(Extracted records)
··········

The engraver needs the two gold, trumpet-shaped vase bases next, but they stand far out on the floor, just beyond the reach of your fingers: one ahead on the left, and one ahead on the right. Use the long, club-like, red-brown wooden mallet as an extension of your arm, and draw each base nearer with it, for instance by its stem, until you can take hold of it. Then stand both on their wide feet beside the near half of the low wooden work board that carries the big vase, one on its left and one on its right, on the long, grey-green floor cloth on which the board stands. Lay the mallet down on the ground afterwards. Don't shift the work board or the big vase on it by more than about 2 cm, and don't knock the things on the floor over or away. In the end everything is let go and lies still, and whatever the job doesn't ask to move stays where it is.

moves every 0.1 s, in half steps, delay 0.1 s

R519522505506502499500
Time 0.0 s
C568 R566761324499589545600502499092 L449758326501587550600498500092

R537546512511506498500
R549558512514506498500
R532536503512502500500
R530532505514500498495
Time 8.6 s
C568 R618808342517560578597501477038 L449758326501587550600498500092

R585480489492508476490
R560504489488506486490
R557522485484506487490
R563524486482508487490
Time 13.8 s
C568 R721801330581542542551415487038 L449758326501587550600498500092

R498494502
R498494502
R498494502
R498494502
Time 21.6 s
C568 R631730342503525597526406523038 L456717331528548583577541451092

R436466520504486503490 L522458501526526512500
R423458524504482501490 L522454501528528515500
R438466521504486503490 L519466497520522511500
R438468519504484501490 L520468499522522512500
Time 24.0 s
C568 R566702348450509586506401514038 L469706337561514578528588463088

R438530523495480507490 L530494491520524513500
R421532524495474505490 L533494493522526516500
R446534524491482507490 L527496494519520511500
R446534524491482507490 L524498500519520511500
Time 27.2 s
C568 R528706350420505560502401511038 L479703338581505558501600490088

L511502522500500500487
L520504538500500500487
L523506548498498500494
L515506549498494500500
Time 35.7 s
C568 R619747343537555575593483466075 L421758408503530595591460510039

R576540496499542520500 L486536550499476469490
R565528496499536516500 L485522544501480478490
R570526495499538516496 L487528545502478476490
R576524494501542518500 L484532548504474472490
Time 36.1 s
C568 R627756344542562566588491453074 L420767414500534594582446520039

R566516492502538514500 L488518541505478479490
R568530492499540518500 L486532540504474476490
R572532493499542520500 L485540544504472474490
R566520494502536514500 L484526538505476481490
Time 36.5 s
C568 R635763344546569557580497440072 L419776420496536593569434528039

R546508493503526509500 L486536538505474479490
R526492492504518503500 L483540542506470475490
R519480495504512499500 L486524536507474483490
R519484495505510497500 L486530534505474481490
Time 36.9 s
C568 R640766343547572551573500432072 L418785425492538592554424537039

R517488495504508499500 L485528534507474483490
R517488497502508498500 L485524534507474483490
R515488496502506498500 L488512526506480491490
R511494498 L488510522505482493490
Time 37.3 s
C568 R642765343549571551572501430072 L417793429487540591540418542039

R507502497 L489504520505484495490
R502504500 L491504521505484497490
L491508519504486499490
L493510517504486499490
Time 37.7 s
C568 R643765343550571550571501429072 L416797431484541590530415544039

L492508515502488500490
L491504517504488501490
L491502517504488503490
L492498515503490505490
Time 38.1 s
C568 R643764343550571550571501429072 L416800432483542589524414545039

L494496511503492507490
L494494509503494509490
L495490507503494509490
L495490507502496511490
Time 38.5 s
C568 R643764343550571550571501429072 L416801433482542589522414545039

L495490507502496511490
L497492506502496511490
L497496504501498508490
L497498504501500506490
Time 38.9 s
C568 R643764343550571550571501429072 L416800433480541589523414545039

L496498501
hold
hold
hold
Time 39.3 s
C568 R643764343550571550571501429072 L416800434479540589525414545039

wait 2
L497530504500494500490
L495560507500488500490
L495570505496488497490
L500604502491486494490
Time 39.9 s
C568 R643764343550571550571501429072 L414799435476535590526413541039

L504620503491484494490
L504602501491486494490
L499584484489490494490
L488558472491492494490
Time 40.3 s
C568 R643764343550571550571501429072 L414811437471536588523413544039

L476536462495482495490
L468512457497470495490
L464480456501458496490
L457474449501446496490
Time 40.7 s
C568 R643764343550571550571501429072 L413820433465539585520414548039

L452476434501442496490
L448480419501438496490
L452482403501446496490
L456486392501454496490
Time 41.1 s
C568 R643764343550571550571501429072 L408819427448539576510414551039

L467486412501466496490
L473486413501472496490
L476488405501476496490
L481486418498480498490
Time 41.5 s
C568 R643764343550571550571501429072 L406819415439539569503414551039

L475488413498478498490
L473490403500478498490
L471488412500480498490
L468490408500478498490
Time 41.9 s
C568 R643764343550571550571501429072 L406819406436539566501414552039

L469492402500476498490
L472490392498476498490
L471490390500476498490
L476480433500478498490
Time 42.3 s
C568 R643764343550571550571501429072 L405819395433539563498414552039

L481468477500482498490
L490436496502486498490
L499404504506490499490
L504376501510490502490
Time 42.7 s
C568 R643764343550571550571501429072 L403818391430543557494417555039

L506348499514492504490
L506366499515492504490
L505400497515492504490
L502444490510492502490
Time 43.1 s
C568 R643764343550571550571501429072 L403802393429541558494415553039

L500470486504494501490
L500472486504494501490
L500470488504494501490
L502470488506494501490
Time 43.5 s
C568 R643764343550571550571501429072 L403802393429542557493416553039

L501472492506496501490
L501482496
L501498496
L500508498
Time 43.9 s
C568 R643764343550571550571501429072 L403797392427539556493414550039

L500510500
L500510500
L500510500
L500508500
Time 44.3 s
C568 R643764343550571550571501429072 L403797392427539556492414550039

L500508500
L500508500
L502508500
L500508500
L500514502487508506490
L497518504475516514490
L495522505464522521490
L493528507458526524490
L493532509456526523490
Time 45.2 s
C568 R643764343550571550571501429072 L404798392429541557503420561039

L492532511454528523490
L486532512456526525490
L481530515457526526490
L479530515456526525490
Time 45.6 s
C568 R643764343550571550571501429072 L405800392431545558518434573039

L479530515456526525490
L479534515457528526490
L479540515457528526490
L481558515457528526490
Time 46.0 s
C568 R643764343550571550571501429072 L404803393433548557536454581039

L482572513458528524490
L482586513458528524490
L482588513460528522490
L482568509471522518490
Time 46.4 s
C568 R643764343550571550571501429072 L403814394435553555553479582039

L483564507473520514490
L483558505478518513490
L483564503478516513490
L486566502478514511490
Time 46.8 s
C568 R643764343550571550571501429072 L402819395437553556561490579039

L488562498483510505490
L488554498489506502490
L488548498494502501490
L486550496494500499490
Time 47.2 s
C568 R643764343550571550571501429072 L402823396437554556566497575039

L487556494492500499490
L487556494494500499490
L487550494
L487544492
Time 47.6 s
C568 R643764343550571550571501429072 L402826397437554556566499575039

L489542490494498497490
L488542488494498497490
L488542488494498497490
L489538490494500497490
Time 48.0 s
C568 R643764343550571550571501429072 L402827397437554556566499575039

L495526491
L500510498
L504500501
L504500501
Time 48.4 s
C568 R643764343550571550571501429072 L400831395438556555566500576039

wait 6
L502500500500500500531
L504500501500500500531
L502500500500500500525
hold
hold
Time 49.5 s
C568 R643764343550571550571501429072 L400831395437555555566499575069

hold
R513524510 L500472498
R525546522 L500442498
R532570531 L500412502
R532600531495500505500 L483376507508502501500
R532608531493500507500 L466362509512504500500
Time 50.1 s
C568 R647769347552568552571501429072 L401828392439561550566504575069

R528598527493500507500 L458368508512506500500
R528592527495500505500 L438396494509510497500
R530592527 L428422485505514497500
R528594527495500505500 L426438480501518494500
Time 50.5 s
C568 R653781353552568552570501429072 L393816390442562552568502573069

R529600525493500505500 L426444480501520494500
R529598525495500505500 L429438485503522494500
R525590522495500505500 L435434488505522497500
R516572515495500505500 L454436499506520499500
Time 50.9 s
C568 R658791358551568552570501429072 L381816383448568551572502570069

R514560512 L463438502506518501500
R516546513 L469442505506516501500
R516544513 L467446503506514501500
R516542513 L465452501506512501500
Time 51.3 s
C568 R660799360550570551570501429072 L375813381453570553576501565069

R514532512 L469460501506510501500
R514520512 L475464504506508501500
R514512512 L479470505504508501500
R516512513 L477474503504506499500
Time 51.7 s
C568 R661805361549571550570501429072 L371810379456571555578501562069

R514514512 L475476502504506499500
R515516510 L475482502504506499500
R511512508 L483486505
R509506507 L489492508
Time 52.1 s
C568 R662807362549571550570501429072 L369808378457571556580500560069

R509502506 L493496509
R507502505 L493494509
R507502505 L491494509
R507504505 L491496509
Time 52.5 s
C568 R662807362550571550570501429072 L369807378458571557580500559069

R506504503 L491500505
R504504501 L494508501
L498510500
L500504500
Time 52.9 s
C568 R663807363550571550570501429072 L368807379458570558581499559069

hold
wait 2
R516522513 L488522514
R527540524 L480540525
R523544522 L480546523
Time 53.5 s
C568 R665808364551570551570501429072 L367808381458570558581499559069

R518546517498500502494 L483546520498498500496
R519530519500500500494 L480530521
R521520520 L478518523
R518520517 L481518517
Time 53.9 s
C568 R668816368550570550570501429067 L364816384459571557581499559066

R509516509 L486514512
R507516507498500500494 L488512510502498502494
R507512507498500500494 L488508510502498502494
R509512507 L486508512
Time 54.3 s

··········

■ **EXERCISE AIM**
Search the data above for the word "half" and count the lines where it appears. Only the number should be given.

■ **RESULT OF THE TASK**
2